Friday, 6 November 2009

The Funny Side of WW2 – Que?

According to a recent survey undertaken by the government’s Ministry for Wasting Time and Money the British youth of the 21st Century are possessed by a plethora of misconceptions concerning Germany, World War Two, the Nazi party and the Holohoax.

A full ten out of ten teenagers (boys, girls and budding transvestites) surveyed unanimously agreed that Adolf Hitler – the only man to ever look good sat in the back seat of a convertible - was the German national soccer team coach that beat Poland and the rest of Europe in the playoffs for a place in the 1939 World Cup final against England.

Nine out of ten believed the ‘Nazi Party’ was a typical annual German cultural celebration akin to the beer-swilling Oktoberfest where everyone got drunk on Bitch Beater lager, chewed pig’s knuckles - and wore lederhosen and black shirts emblazoned with deaths heads, runic lightning flashes and ass-about-face swastikas.

85% of yobs, chavs and scallies attending the Waggits Truancy Centre in Kuntsford were in agreeance that Nazi war criminal and Gestapo chief Klaus Barbie (Butcher of Lyons) was Barbie Doll’s Uncle who ran a delicatessen in the French city and employed Ken as a delivery boy.

78% of the teenage pupils surveyed at St.
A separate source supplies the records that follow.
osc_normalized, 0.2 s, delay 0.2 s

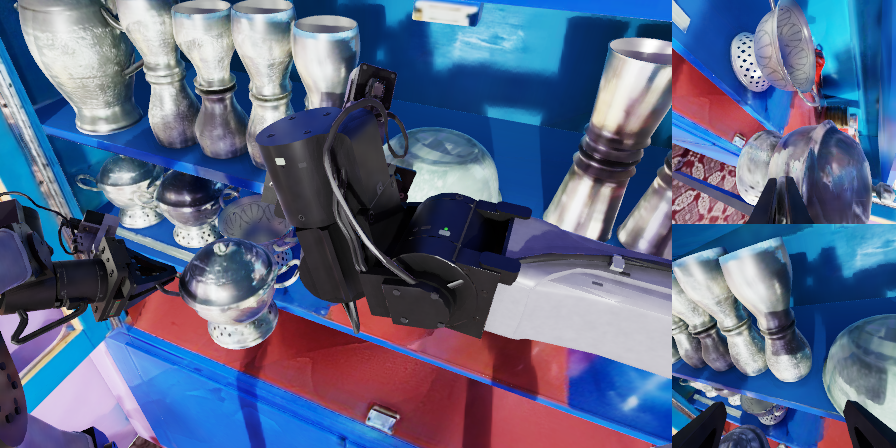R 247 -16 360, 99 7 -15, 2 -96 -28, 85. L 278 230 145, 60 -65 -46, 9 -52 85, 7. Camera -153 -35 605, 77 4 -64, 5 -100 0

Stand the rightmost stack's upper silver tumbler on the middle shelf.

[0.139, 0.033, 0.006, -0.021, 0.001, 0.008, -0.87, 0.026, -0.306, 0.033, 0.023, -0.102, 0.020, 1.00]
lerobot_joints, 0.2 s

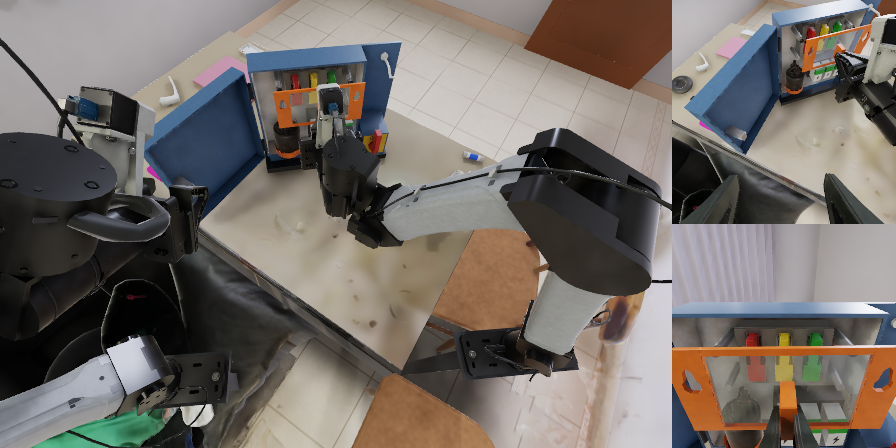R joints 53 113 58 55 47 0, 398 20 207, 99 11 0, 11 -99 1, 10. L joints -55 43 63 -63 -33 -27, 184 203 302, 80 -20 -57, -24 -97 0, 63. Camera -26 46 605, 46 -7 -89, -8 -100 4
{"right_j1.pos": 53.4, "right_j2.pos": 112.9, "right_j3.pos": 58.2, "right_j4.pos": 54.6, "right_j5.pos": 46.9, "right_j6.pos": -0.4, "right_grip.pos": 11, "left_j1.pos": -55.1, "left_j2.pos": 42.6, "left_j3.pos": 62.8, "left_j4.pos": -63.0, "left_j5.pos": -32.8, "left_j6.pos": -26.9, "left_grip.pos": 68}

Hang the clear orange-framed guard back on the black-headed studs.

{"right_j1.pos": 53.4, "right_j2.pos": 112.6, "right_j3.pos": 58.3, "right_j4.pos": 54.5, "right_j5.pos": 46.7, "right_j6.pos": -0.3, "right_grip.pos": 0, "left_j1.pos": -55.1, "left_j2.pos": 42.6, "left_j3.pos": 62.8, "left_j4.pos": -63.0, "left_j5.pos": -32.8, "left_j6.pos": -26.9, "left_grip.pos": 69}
Sodom College for Latter Day Pederasts thought Auschwitz was a Polish WW2 theme park and Bergen-Belsen - in Lower Saxony - famous for its triple-S bend Formula One race track.

The equivalent of 90,000 youngsters wrongly identified Stalingrad as a octane-boosted hard liquor drink and 45,000 mistook it for a type of bread – with 37,000 believing it was a country bordering Germany.

85% of pupils at Smegmadale’s prestigious Asbo Central High who gained passes in O-level GCSE English Literature reckoned the term ‘SS’ was an acronym and referred to the German translation of Enid Blyton’s ‘Secret Seven’ children’s stories.

95% interviewed insisted D-Day stood for ‘Dooms-Day’ - when the Japanese dropped the first atomic bomb on Pearl Harbour - and the Blitz was a huge clean-up operation across Europe following the end of the Second World War – with the Holocaust being either a Jewish religious festival or a Hebrew word for the celebration of the signing of the Armistice and Germany’s capitulation to the Allied forces.

98% of those questioned could not identify Adolf Hitler from a photograph, with the majority mistaking famous figures like Lord Lucan, Henry Kissinger, Salvador Dali and Albert Einstein for the German dictator.

The survey also discovered that 65% of youngsters did not know what phrase ‘The Final Solution’ meant, with one group of students claiming it was the peace talks held to end the war – with another group – of boys – believing it was the stuff you rubbed on a car’s body after T-cutting the paintwork - and a group of girls being adamant that it was what your rinsed your hair with after applying a perm’.

A parallel survey conducted by the Jewish war veterans’ charity ‘Foreskins’ questioned 2,000 children aged nine to sixteen and reached the conclusion that kids know sweet FA about the 20th Century’s two world wars or human history in general.

The study of the 2,000 pupils - which tested them on their knowledge of facts of both world wars - found that 40% of them did not know that Remembrance Day falls on November 11th and 90% believed it was like Mother’s Day but you gave her poppies instead of roses or an Easter egg.

100% of another survey group were unanimous that Hitler acted as the ‘right hand of God’ in persecuting the Jews as revenge for them nailing His one begotten son (that bloke Jesus) to two big pieces of wood.

Conversely the entire survey group was divided on opinion as to whom was responsible for drawing up the WW1 Versailles Treaty – the U2 frontman and super-clot fraud Bono – or the ex-Boomtown Twats lead singer Sir Blob Geldork.